The Single Most Disturbing Data Point About ADS:

ADS DOES NOT disclose FICO scores of their borrowers. They are the only credit company in the S&P 500 that does not… this is beyond disturbing, because they intentionally cater to a lower than prime client. See the “Shopping Cart Trick” below.

And the Other Red Flags:

  • Many of ADS private label credit cards purposely do not offer an auto pay feature, which enables them to earn a higher ROE from late fees charged. This has already been the target of the FDIC and could go to the CFPB.
  • Comenity bank already has history of run-ins with regulators, and has been fined. CFPB is always a threat. (here)
  • ADS is possibly the only bank on the S&P 500 that does not disclose return on equity or return on assets.
  • ADS is the rare financial institution on the S&P 500 that has > $5 billion of debt and no credit rating.
  • The sub-prime book is becoming more apparent – you can see the connection to Lending Club of page 9 of their most recent 10-K.

Charge-offs are growing:

Lastly, and the Biggest Red Flag of them All, is Comenity’s Prominent Use of the “Shopping Cart Trick”
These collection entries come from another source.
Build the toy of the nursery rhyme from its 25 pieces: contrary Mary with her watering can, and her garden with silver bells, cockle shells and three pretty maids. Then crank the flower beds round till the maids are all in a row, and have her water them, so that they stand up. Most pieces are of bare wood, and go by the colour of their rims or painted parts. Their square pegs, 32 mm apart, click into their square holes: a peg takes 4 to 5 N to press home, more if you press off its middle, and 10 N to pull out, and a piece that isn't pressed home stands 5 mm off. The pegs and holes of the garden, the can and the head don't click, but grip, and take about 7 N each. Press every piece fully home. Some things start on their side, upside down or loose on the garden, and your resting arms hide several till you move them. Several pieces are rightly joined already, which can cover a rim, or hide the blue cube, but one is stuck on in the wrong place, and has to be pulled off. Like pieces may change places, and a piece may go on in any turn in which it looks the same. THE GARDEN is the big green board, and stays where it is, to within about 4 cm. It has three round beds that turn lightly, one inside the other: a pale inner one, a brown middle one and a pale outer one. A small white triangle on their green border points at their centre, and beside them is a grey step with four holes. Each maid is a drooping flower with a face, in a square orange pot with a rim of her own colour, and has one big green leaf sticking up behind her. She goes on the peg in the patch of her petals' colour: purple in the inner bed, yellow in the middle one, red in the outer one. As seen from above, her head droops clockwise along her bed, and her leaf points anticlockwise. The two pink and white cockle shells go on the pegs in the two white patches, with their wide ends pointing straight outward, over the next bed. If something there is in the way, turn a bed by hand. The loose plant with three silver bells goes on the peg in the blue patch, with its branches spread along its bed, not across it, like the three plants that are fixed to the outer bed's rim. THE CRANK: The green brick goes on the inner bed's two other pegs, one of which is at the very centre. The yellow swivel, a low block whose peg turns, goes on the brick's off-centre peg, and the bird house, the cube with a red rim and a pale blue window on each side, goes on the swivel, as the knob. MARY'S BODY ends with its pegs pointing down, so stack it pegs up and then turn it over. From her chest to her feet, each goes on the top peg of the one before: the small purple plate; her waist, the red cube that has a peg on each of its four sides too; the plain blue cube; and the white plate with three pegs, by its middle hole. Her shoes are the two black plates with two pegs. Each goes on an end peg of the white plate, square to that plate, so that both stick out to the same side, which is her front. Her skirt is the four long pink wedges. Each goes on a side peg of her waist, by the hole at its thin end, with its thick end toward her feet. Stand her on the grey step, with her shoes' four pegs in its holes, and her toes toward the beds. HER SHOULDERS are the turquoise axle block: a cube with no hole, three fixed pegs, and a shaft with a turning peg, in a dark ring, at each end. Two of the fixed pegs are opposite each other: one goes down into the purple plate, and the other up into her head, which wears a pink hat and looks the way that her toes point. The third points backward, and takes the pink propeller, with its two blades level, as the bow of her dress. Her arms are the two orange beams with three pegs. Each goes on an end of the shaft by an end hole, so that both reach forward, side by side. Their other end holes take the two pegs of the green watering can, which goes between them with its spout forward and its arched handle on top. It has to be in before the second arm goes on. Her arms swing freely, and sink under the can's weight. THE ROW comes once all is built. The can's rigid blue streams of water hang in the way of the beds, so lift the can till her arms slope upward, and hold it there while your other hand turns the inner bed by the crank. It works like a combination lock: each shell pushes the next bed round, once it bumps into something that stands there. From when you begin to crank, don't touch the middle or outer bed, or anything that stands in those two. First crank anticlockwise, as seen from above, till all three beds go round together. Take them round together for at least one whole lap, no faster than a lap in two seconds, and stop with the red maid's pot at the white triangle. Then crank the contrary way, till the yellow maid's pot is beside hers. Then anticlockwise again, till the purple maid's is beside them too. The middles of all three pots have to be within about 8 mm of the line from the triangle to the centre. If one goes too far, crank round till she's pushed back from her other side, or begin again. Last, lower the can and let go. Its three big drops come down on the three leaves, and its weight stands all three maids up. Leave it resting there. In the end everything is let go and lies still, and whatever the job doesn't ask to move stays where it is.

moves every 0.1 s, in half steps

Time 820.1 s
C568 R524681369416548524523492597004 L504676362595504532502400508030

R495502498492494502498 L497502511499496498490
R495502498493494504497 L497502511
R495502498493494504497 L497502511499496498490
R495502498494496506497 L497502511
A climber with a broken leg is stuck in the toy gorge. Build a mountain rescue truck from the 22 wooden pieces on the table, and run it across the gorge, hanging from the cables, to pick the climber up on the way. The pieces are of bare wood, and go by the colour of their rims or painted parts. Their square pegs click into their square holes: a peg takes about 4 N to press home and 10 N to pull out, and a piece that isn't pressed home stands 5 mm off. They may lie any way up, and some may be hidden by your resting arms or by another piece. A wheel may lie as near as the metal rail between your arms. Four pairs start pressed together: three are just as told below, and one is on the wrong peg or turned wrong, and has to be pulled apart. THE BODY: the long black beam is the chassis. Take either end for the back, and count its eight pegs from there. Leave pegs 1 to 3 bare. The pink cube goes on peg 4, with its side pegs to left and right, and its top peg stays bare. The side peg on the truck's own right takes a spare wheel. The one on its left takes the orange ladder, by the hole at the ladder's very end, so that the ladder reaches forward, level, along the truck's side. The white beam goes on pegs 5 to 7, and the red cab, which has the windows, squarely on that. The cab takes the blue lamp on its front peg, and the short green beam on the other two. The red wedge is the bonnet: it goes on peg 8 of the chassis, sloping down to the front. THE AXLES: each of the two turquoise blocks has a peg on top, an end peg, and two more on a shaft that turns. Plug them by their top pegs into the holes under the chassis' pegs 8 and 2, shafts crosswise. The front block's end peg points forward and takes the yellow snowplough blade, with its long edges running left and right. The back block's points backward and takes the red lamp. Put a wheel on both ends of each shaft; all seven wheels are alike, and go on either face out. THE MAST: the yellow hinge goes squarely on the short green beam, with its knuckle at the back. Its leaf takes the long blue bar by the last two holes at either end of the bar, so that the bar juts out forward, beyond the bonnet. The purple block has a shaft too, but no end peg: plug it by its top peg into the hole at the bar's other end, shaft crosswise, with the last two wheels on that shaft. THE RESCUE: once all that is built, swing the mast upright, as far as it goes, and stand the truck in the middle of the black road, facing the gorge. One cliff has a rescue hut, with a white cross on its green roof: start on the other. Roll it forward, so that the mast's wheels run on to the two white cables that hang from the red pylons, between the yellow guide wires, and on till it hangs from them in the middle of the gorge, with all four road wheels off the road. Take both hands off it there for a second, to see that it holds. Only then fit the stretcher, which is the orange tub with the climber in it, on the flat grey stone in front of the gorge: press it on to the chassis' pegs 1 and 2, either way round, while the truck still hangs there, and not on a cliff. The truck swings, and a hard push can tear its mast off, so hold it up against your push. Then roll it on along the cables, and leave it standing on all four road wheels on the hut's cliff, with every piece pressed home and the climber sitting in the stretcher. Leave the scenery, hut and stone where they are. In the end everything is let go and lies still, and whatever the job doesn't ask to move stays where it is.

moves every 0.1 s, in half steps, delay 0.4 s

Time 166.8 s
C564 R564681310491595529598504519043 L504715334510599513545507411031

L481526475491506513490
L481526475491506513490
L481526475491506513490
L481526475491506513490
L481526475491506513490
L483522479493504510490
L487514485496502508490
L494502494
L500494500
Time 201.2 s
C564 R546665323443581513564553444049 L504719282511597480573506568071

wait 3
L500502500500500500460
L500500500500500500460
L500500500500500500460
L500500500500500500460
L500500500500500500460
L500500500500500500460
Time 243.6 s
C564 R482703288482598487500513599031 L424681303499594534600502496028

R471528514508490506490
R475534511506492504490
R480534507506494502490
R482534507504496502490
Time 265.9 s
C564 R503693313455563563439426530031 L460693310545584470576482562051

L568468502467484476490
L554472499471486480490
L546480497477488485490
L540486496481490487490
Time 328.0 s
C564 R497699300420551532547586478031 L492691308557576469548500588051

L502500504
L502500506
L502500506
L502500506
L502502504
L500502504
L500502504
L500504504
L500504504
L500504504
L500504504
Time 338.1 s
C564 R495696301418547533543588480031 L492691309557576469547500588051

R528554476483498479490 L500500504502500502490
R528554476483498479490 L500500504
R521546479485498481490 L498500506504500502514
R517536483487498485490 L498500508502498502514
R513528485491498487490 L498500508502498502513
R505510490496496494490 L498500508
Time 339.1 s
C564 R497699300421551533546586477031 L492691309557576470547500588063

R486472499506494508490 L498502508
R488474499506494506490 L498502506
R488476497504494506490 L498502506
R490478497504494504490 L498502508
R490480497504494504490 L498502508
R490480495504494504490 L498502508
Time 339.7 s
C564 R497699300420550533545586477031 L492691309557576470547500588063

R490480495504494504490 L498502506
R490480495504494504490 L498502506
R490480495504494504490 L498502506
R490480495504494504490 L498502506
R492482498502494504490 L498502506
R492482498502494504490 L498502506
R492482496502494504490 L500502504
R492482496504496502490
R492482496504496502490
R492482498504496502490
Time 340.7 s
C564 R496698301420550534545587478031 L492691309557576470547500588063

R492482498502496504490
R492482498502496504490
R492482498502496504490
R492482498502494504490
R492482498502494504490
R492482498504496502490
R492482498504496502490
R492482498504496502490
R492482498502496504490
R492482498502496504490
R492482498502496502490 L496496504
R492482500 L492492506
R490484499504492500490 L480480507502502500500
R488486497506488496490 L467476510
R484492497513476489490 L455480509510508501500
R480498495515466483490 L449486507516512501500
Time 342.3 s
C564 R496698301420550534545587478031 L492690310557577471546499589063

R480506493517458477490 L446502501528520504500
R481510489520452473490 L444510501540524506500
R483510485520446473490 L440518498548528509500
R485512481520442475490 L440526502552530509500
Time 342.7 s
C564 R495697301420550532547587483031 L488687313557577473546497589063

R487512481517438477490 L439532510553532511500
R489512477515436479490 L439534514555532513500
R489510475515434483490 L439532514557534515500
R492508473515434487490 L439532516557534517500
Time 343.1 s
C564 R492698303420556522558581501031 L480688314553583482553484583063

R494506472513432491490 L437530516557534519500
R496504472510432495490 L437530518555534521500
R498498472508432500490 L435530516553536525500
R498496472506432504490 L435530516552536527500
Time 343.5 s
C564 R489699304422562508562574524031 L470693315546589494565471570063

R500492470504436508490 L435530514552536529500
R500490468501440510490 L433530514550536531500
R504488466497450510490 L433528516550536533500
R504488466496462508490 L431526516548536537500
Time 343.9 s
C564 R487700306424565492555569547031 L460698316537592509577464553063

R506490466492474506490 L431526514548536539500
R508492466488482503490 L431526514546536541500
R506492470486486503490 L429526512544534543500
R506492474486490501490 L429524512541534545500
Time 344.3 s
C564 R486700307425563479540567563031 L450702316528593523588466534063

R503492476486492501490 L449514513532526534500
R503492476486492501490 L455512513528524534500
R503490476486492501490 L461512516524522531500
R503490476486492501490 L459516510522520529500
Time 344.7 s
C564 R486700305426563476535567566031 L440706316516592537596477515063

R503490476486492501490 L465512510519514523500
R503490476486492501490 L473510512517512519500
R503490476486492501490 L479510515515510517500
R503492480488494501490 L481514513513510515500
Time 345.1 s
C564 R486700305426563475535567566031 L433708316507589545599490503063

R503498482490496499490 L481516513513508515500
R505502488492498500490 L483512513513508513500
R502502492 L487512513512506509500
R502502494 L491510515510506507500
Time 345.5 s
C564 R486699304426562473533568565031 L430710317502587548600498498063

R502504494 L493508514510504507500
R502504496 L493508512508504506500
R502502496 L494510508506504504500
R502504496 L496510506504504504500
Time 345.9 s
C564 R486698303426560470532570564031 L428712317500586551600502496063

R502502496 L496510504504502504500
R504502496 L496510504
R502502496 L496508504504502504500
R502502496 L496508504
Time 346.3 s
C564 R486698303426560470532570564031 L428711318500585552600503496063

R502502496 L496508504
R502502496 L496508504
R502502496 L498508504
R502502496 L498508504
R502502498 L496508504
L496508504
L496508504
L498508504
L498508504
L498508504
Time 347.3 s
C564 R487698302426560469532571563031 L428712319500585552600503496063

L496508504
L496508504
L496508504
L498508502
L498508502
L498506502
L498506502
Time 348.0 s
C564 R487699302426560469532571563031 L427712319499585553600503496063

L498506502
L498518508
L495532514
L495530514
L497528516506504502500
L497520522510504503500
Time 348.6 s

Citron believes that a big part of the online credit card business of Comenity is based on a widely known trick among the subprime community which allows consumers to get credit, especially high fee retail-branded credit cards, without a credit request ever getting put on your credit records or lowering your FICO score. Comenity is well aware of this credit loophole – you will be amazed of how popular it has become with the subprime community. Below are just three but there are literally hundreds of sites and videos dedicated to this Comenity “loophole.” Folks this is the Holy Grail of subprime lending:

(Source)

Other links documenting the same nonsensical sleight-of-hand – an engraved invitation to subprime customers – here and here.

So Why Do Investors Own ADS?

Simple: Investors buy ADS as a yield name as it boasts 10% free cash flow yields. Yet, using this metric for a bank instead of its price to book is like asking Ryan Lochte how his night was. You’ll get an answer; it’s just that reality might be a different story.

The company has said numerous times in SEC filings that in 2015 they generated $1.3 billion in free cash flow. This is not only misleading – in our opinion this is borderline fraudulent.

In a time where we all increasingly struggle to understand or delineate GAAP vs. non-GAAP figures, the SEC has attempted to add clarity with Regulation G. This regulation forces companies to “show their homework” when disclosing any non-GAAP financial measures, in this case when disclosing cash flows – Alliance Data Systems should show investors how they were calculated. They should provide a reconciliation of free cash flow to provided GAAP figures (as free cash flow is a non-GAAP figure). But Alliance Data Systems does not do this.

Research done by numerous accountant and industry experts has concluded that the actual free cash flow of ADS is less than half of what is disclosed, just $539 million … and here is the homework.

While ADS wants investors to believe that free cash flow = EBITDA less taxes, capex, interest – in reality and in their own former calculation it is… Net dividends from the two banks to the parent plus the free cash flow of the non bank businesses.

DUH!!!

Everyone knows that EBITDA is the most useless metric when looking at a bank … everyone except maybe ADS.

Conclusion

Citron has attempted to present this story as simply as possible. Goldman Sachs already understands the mispricing of ADS, and reports even its Sum of The Parts analysis is significantly lower than the stock’s current lofty levels. Now Credit Suisse is on board. Pretty soon, all of Wall Street will wake up and understand that at best Alliance Data Systems is a $100 stock. And if we see a recession or other threat to consumer credit default rates, the floor becomes the ceiling … overnight.

Disclosure: I am/we are short ADS.

I wrote this article myself, and it expresses my own opinions. I am not receiving compensation for it. I have no business relationship with any company whose stock is mentioned in this article.